In the clinical treatment of mood disorders, the complex behavioral symptoms presented by patients and variability of patient response to particular medication classes can create difficulties in providing fast and reliable treatment when standard diagnostic and prescription methods are used. Increasingly, the incorporation of physiological information such as neuroimaging scans and derivatives into the clinical process promises to alleviate some of the uncertainty surrounding this process. Particularly, if neural features can help to identify patients who may not respond to standard courses of anti-depressants or mood stabilizers, clinicians may elect to avoid lengthy and side-effect-laden treatments and seek out a different, more effective course that might otherwise not have been under consideration. Previously, approaches for the derivation of relevant neuroimaging features work at only one scale in the data, potentially limiting the depth of information available for clinical decision support. In this work, we show that the utilization of multi spatial scale neuroimaging features - particularly resting state functional networks and functional network connectivity measures - provide a rich and robust basis for the identification of relevant medication class and non-responders in the treatment of mood disorders. We demonstrate that the generated features, along with a novel approach for fast and automated feature selection, can support high accuracy rates in the identification of medication class and non-responders as well as the identification of novel, multi-scale biomarkers.

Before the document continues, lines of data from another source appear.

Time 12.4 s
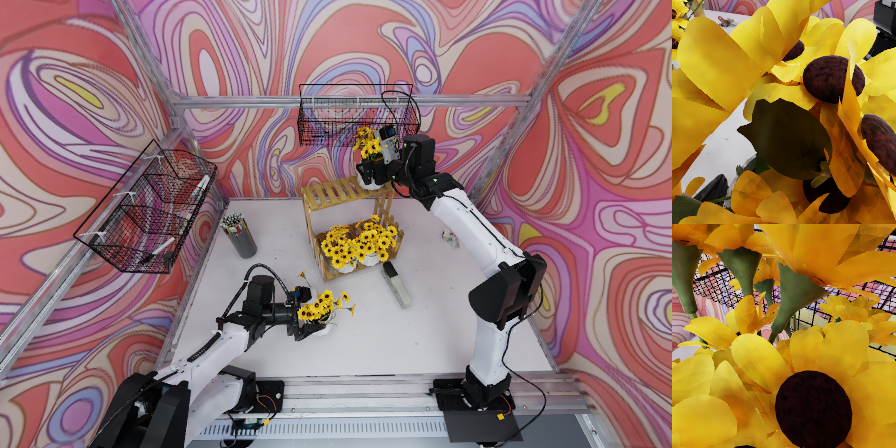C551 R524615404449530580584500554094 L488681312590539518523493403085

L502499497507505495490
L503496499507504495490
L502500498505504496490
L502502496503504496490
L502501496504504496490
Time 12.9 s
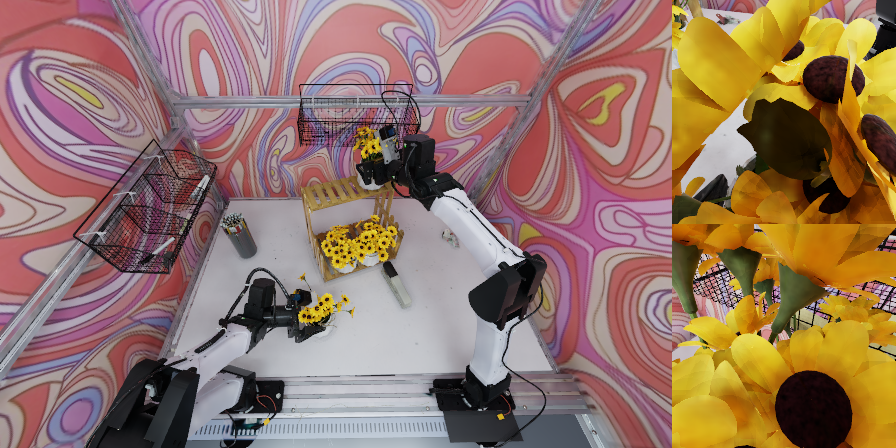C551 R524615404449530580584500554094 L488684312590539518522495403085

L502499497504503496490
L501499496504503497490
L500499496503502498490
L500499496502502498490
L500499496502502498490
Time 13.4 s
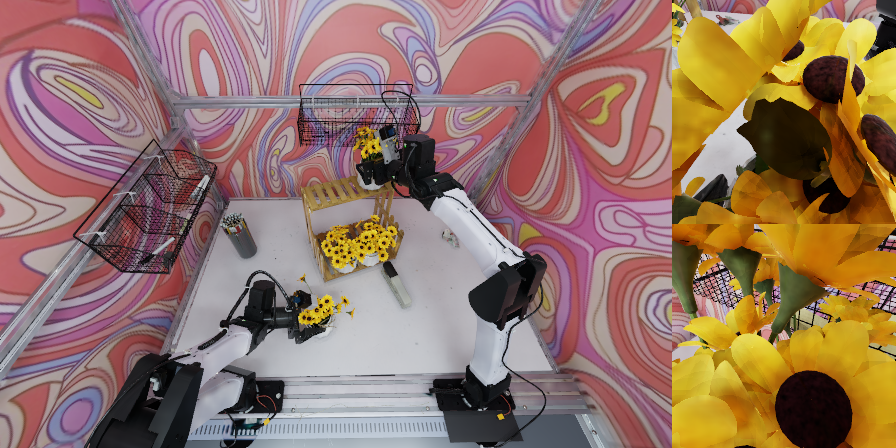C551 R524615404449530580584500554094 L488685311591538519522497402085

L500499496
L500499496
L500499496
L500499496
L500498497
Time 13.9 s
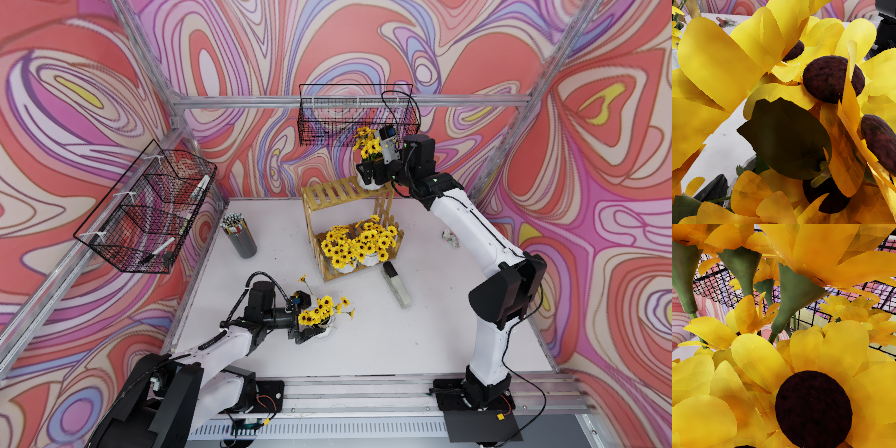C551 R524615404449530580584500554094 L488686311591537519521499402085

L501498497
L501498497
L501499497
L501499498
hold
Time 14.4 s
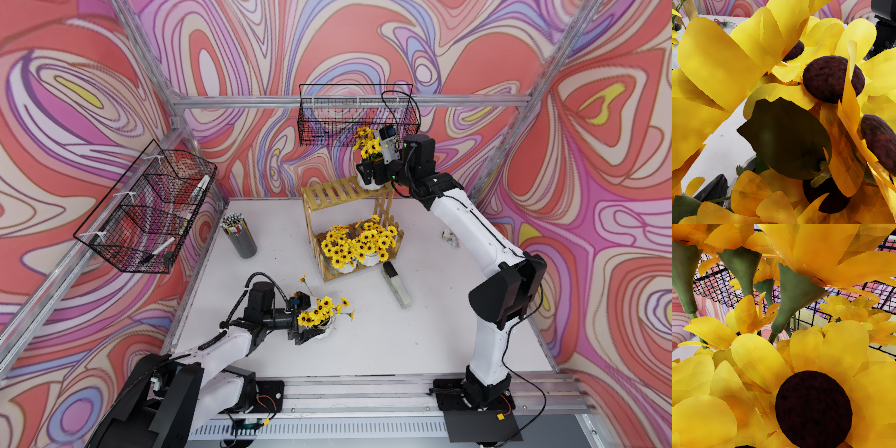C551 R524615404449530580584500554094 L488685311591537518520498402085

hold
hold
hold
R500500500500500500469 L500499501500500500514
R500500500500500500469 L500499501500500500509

翻译：在情绪障碍的临床治疗中，患者呈现的复杂行为症状以及不同药物类别反应的个体差异，使得采用标准诊断和处方方法时难以提供快速可靠的治疗方案。越来越多地，将神经影像扫描及其衍生指标等生理信息纳入临床流程，有望缓解该过程中的不确定性。特别是，若神经特征能帮助识别可能对标准抗抑郁药或心境稳定剂治疗无应答的患者，临床医生可避免冗长且副作用显著的疗程，转而寻求原本可能未被考虑的其他更有效方案。以往相关神经影像特征的提取方法仅作用于单一尺度的数据，这限制了临床决策支持可用的信息深度。本研究证明，利用多空间尺度的神经影像特征（特别是静息态功能网络与功能网络连接性指标），能为情绪障碍治疗中药物类别及无应答者的识别提供丰富且稳健的基础。我们证实，所生成的特征结合一种快速自动化特征选择的新方法，可在识别药物类别与无应答者的过程中达到高准确率，并能识别出新型的多尺度生物标志物。